The apertures that digicams have available give much more depth of field than equivalent angles of view on a DSLR. For example a 6 mm lens on a 2/3" sensor digicam has a field of view similar to a 24 mm lens on a 35 mm camera. At an aperture of f/2.8 the digicam (assuming a crop factor of 4) has a similar depth of field to that 35 mm camera set to f/11 – that's a four-stop difference. Put another way, with both cameras at f/2.8 and focused on a subject 1 meter from the camera, and both cameras zoomed to produce the same angle of view (35 mm camera will need to use larger focal length to produce same angle of view from same distance), the digicam might have a depth of field of 2 meters and the larger camera would have a depth of field of 0.3 meters.[14][15]

Angle of view

The angle of view of a lens depends upon its focal length and the camera's image sensor size; a sensor smaller than 35 mm film format (36 mm × 24 mm frame) gives a narrower angle of view for a lens of a given focal length than a camera equipped with a full-frame (35 mm) sensor. As of 2011, only a few current DSLRs have full-frame sensors, including the Sony α 900; the Canon EOS-1Ds Mark III and EOS 5D Mark II; and Nikon D3X, D3S and D700. The scarcity of full-frame DSLRs is partly a result of the cost of such large sensors. Medium format size sensors, such as those used in the Mamiya ZD among others, are even larger than full-frame (35 mm) sensors, and capable of even greater resolution, and are correspondingly more expensive.

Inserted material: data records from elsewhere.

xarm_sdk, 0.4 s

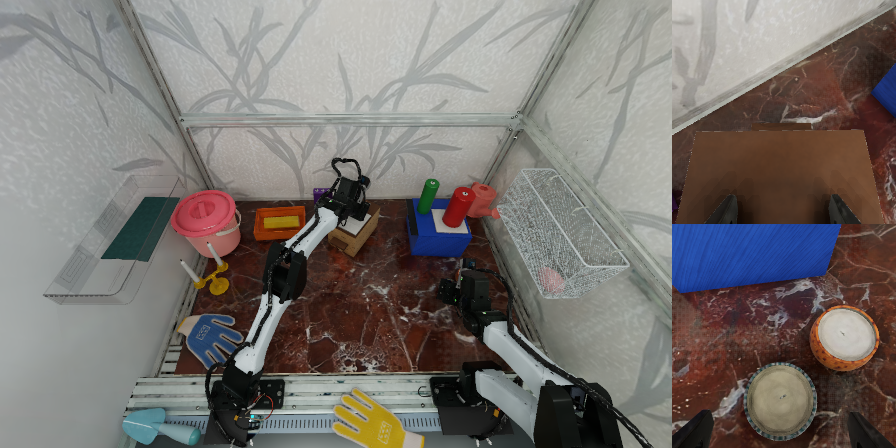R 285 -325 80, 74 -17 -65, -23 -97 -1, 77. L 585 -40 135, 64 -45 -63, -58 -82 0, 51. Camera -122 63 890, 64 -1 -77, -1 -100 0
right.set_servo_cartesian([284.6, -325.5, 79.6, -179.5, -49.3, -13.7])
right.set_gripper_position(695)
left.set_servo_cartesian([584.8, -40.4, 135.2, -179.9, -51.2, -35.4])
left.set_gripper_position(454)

The impact of sensor size on field of view is referred to as the "crop factor" or "focal length multiplier", which is a factor by which a lens focal length can be multiplied to give the full-frame-equivalent focal length for a lens. Typical APS-C sensors have crop factors of 1.5 to 1.7, so a lens with a focal length of 50 mm will give a field of view equal to that of a 75 mm to 85 mm lens on a 35 mm camera. The smaller sensors of Four Thirds System cameras have a crop factor of 2.0.

While the crop factor of APS-C cameras effectively narrows the angle of view of long-focus (telephoto) lenses, making it easier to take close-up images of distant objects, wide-angle lenses suffer a reduction in their angle of view by the same factor.

DSLRs with "crop" sensor size have slightly more depth-of-field than cameras with 35 mm sized sensors for a given angle of view. The amount of added depth of field for a given focal length can be roughly calculated by multiplying the depth of field by the crop factor. Shallower depth of field is often preferred by professionals for portrait work and to isolate a subject from its background.

Mode dial

Digital SLR cameras, along with most other digital cameras, generally have a mode dial to access standard camera settings or automatic scene-mode settings. Sometimes called a "PASM" dial, they typically provide as minimum Program, Aperture-priority, Shutter-priority, and full Manual modes. Scene modes vary and are inherently less customizable. They often include full-auto, landscape, portrait, action, macro, and night modes, among others. Professional DSLRs seldom contain automatic scene modes because professionals understand their equipment and can quickly adjust the settings to take the image that they want.

Dust reduction systems

The fact that it is possible to change lenses on a DSLR results in the possibility of dust entering the camera body and adhering to the image sensor. This can reduce image quality, and make it necessary to clean the sensor. Various techniques exist including using a cotton swab with various fluids or blowing with compressed air. Some people prefer to clean the sensor themselves and some send the camera in for service.[16]

A method to prevent dust entering the chamber, by using a "dust cover" filter right behind the lens mount, was pioneered by Sigma in their first DSLR, the Sigma SD9, in 2002.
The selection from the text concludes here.